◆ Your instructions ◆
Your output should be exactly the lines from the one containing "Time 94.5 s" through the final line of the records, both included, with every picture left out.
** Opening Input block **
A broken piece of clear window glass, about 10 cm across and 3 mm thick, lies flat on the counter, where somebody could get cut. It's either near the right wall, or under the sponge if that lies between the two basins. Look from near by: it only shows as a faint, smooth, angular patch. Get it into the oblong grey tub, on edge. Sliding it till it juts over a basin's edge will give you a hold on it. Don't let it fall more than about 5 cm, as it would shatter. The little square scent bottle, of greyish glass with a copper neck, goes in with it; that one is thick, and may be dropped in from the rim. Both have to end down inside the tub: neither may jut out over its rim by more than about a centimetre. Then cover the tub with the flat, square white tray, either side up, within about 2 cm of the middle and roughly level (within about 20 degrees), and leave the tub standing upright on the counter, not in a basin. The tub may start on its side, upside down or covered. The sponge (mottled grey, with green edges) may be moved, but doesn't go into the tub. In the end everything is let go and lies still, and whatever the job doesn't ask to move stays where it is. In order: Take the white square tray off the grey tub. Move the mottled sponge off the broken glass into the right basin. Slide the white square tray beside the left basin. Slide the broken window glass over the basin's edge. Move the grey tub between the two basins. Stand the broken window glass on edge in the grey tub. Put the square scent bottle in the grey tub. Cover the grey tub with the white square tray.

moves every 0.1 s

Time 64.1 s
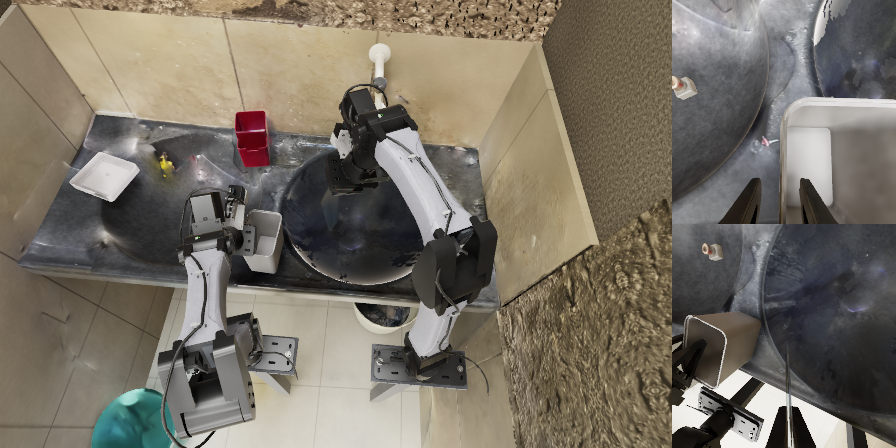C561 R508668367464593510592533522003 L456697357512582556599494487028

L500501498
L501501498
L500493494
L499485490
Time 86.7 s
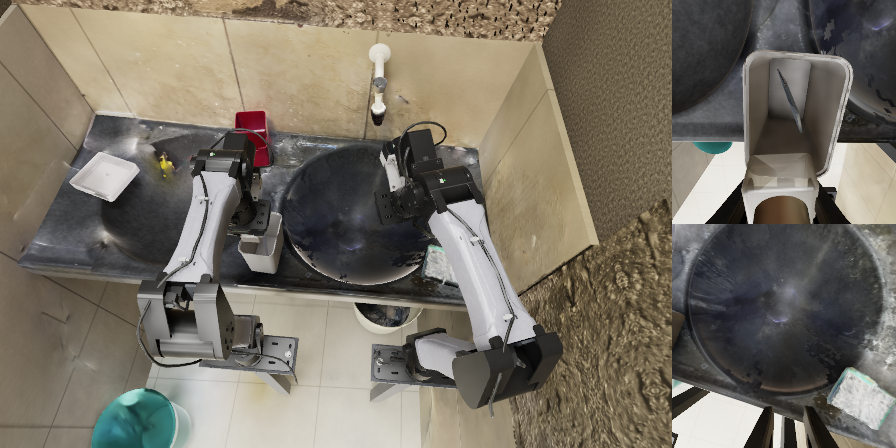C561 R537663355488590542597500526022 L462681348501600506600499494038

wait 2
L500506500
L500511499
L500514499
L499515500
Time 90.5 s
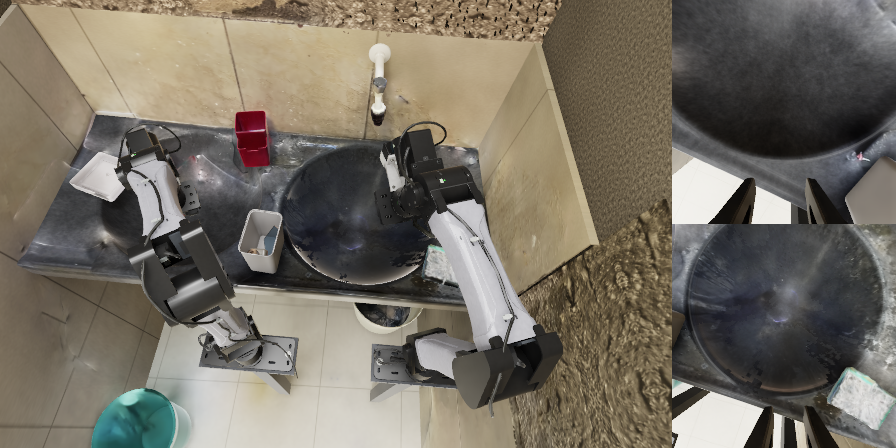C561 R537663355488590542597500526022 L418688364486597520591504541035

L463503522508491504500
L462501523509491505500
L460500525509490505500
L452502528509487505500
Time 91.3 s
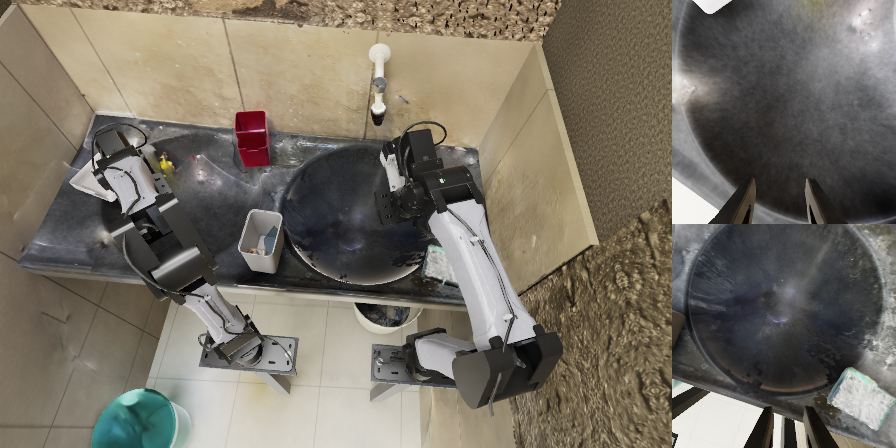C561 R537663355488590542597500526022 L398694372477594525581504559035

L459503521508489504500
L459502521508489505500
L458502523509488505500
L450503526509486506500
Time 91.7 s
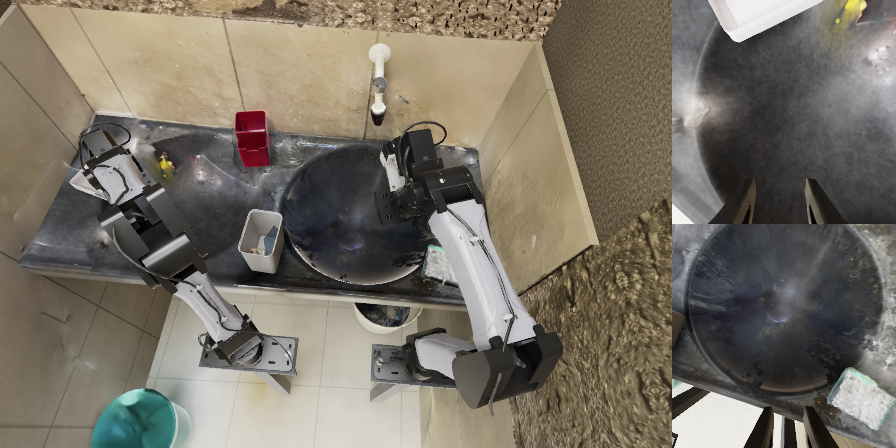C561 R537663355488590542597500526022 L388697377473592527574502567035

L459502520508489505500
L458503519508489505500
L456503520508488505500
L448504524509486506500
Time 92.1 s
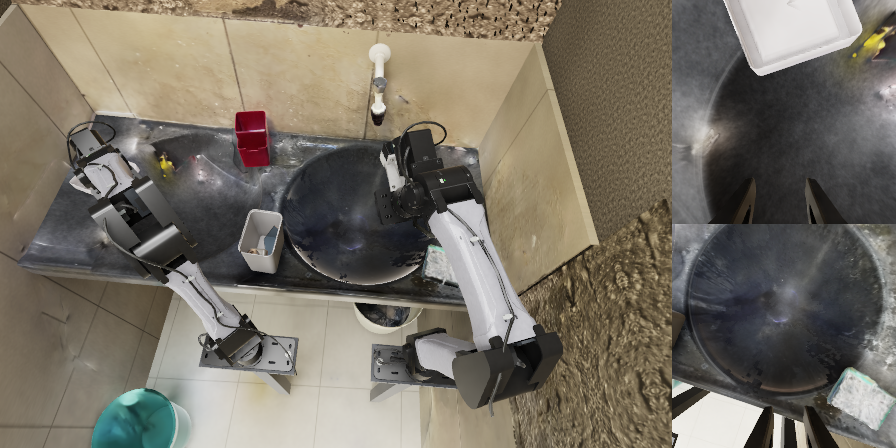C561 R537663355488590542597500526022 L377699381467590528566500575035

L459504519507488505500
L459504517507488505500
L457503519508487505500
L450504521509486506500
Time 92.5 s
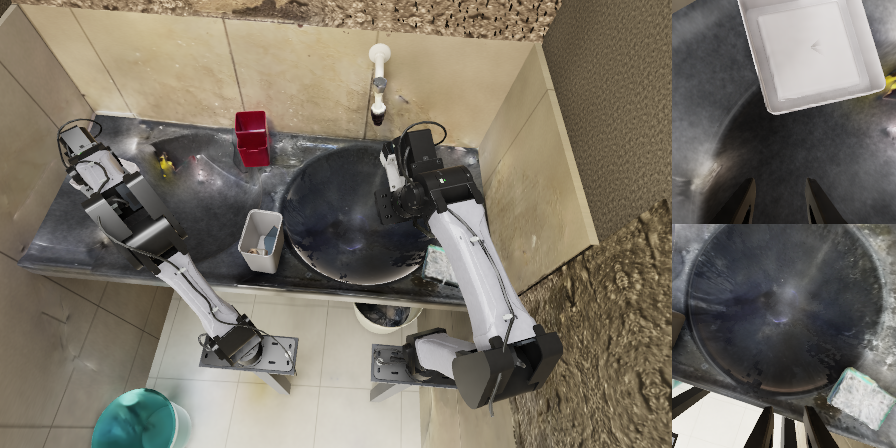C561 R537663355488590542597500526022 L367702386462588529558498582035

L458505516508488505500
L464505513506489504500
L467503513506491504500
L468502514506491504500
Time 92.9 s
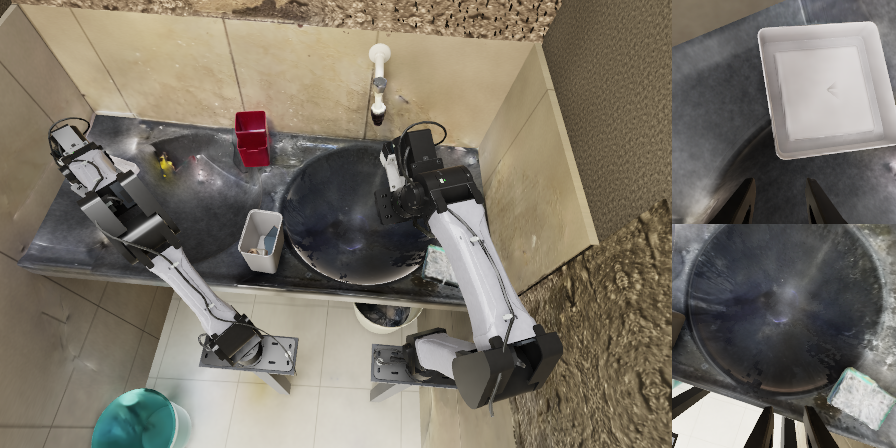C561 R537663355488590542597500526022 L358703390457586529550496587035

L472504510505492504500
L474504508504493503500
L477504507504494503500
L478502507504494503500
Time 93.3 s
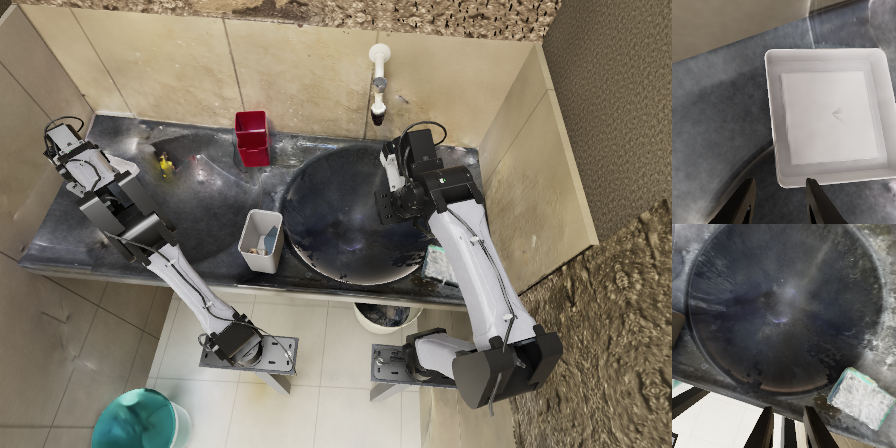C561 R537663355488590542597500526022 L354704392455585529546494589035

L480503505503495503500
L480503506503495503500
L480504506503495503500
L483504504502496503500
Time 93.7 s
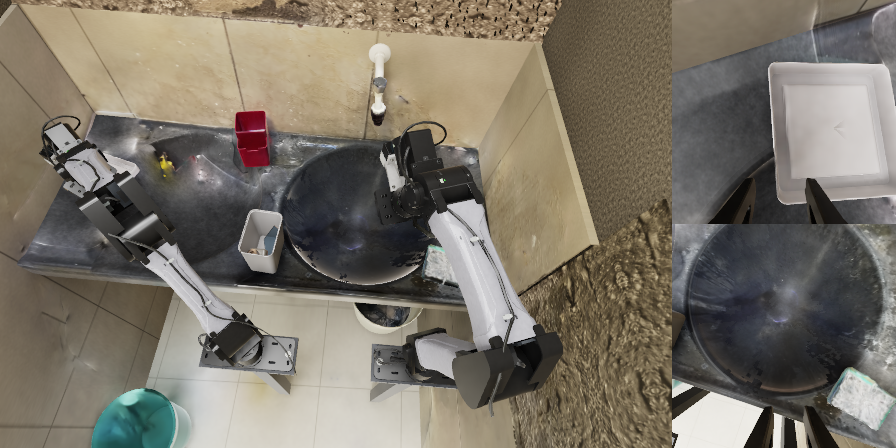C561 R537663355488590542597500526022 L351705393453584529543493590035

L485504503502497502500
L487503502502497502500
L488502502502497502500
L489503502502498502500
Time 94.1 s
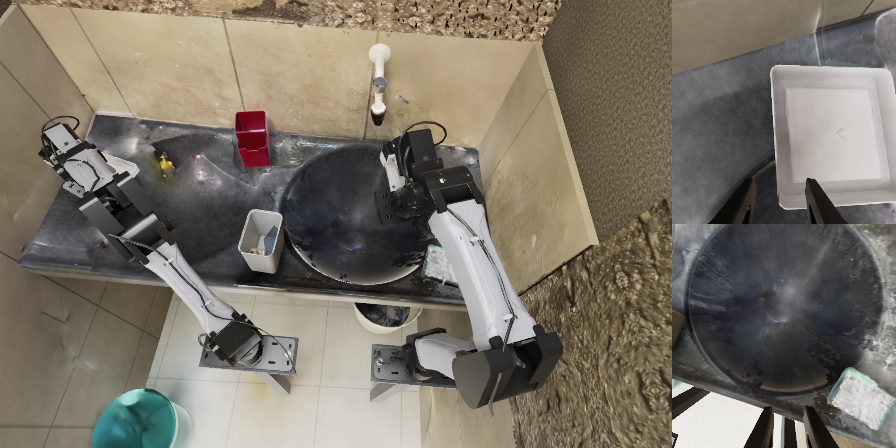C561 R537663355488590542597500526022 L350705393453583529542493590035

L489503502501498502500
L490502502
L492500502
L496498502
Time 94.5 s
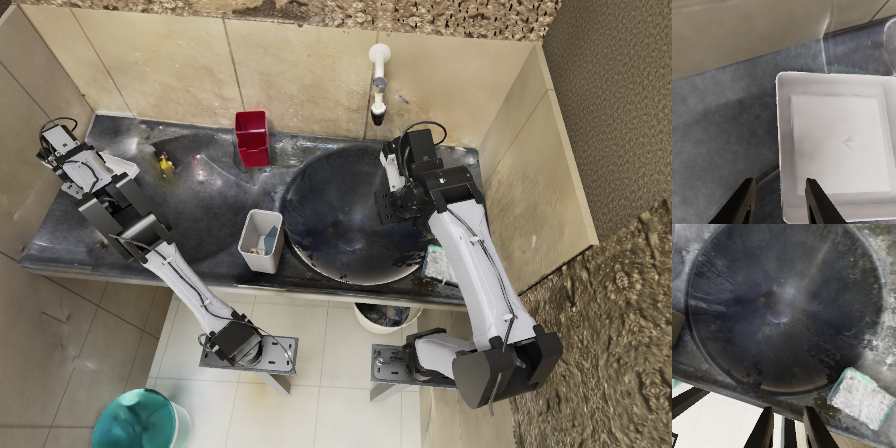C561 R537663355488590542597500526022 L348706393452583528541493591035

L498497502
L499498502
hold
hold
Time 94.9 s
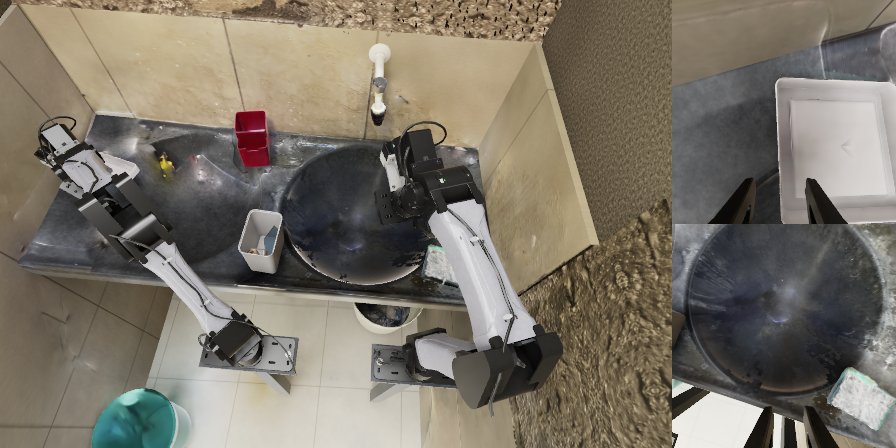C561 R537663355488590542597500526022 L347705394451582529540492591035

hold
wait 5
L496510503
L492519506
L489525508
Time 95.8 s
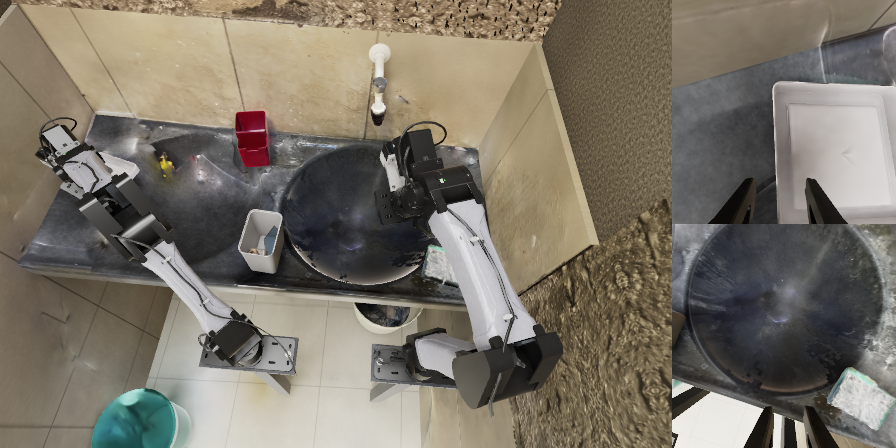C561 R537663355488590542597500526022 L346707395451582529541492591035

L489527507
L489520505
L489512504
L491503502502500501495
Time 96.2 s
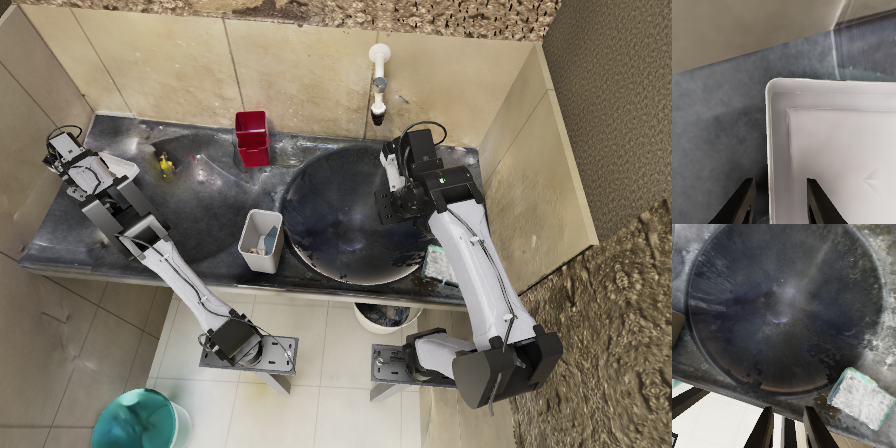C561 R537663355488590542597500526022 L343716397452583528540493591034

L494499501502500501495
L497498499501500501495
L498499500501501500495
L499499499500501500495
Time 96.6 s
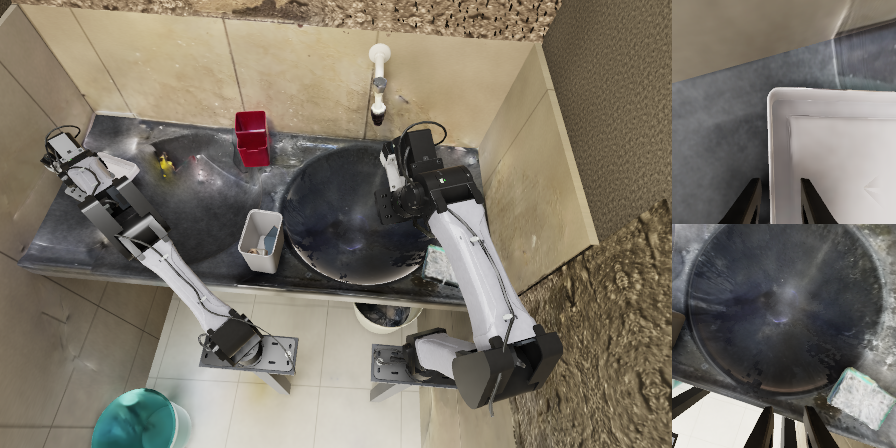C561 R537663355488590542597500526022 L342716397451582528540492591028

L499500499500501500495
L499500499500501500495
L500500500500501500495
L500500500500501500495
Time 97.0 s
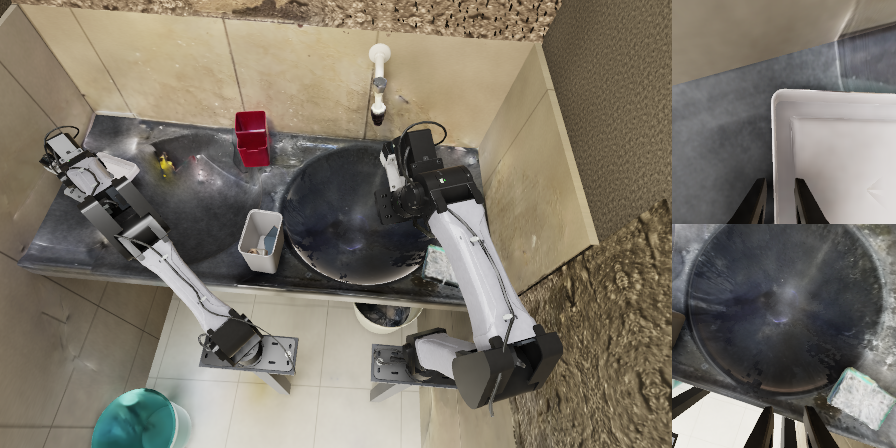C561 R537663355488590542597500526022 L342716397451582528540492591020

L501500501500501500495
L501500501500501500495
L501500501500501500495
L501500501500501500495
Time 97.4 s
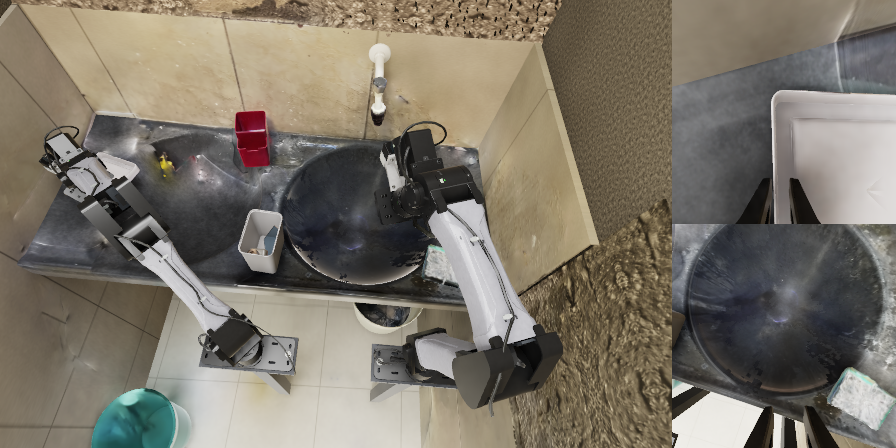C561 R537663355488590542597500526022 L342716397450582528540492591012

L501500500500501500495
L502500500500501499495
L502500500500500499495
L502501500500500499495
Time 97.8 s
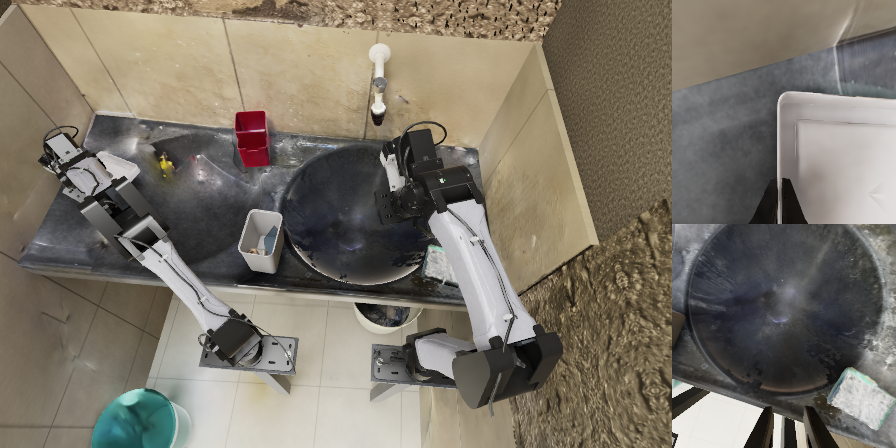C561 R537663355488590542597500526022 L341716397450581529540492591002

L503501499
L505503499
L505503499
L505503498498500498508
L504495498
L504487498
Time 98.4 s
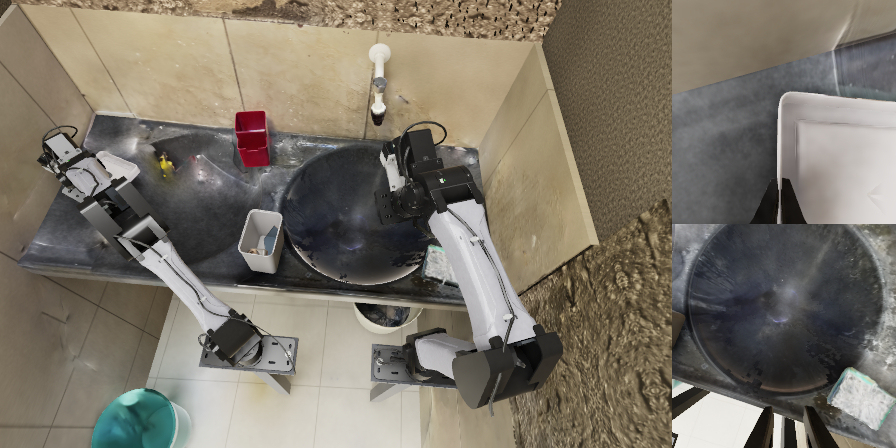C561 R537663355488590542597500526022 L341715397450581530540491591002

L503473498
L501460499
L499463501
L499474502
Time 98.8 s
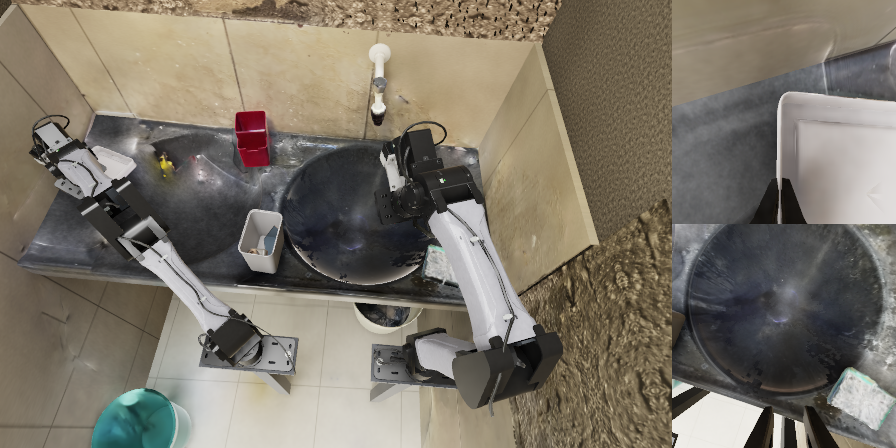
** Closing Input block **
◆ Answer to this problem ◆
Time 94.5 s
C561 R537663355488590542597500526022 L348706393452583528541493591035

L498497502
L499498502
hold
hold
Time 94.9 s
C561 R537663355488590542597500526022 L347705394451582529540492591035

hold
wait 5
L496510503
L492519506
L489525508
Time 95.8 s
C561 R537663355488590542597500526022 L346707395451582529541492591035

L489527507
L489520505
L489512504
L491503502502500501495
Time 96.2 s
C561 R537663355488590542597500526022 L343716397452583528540493591034

L494499501502500501495
L497498499501500501495
L498499500501501500495
L499499499500501500495
Time 96.6 s
C561 R537663355488590542597500526022 L342716397451582528540492591028

L499500499500501500495
L499500499500501500495
L500500500500501500495
L500500500500501500495
Time 97.0 s
C561 R537663355488590542597500526022 L342716397451582528540492591020

L501500501500501500495
L501500501500501500495
L501500501500501500495
L501500501500501500495
Time 97.4 s
C561 R537663355488590542597500526022 L342716397450582528540492591012

L501500500500501500495
L502500500500501499495
L502500500500500499495
L502501500500500499495
Time 97.8 s
C561 R537663355488590542597500526022 L341716397450581529540492591002

L503501499
L505503499
L505503499
L505503498498500498508
L504495498
L504487498
Time 98.4 s
C561 R537663355488590542597500526022 L341715397450581530540491591002

L503473498
L501460499
L499463501
L499474502
Time 98.8 s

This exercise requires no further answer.